Sunday, 5 October 2014

But, is it web scale ?

Before we start to cover the topic of how to achieve parallel concurrency in PHP, we should first think about when it is appropriate.

You may hear veterans of programming say (and newbies parrot) things like:
Threading is not web scale.
 This is enough to write off parallelism as something we shouldn't do for our web applications, it seems obvious that there is simply no need to multi-thread the rendering of a template, the sending of email, or any other of the laborious tasks that a web application must carry out in order to be useful.

But rarely do you see an explanation of why this is the case: Why shouldn't your blog be able to multi-thread a response ?

The reasoning is simple: Threading at the front end of a web application doesn't make good sense; if a controller instructs the operating system to create even a reasonable number of threads, for example 8, and a small number of clients request the controller, for example 100, you are asking your hardware to execute 800 threads concurrently.

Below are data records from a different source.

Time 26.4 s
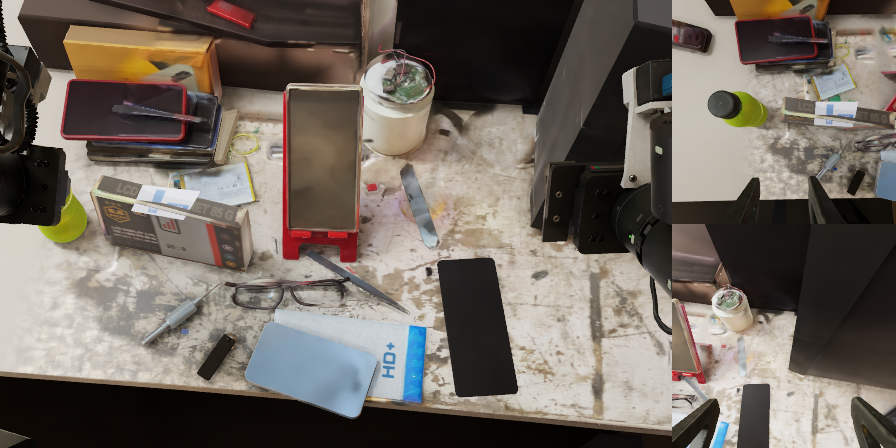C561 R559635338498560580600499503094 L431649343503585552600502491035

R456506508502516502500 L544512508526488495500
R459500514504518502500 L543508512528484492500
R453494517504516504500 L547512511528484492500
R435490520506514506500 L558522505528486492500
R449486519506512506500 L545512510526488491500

CPU's would have to look much different than they do today before anyone could say that is a good idea.

This is not how we make use of 1:1 parallel concurrency in any language that supports it.

Some programming environments employ a N:1 (many-to-one) or N:N (many-to-many) model, whereby the kernel is not necessarily aware of every thread created, this is colloquially known as green threading. PHP uses a 1:1 (one-to-one) model whereby the kernel is aware of every thread created.

So, when is it appropriate ?

Take MySQL for an example; it uses parallelism to realize its extremely complex services, many other bits of software in the web stack do the same.

When we look at how they provide their services, we can see that MySQL's complex execution environment is isolated from the service that uses it by process boundaries; that is to say, services are provided by some sane form of IPC and or RPC.

This is how we make use of parallel concurrency; we separate and isolate those parts of our application that require what parallelism provides.

We keep our frontends simple, we keep them scalable.

Our backends can create and manipulate as many threads as they need to service the frontend of our applications, they can be responsible for all of the complexity in an isolated, controlled and well designed environment.

Can PHP really be used to write system services ?

Historically we have advised against writing long running scripts in PHP.

Today, PHP is suitable for such things, obviously there are pitfalls, there are things to think about, but there is no technical barrier to writing long-running scripts, even ones that run indefinitely.

Obviously, much like there is in Java, or any other language that might be used to write system services or long-running code, care must be taken to ensure that the code you write is logically able to run indefinitely; if you append an infinite amount of members to an array you will need an infinite amount of memory.

With great power ...

Parallelism is one of the most powerful tools in our toolbox, multicore and multiprocessor systems have changed computing forever.

But with great power comes great responsibility; don't abuse it, remember the story of the controller that created 800 threads with a tiny amount of traffic, whatever you do, ensure this can never happen.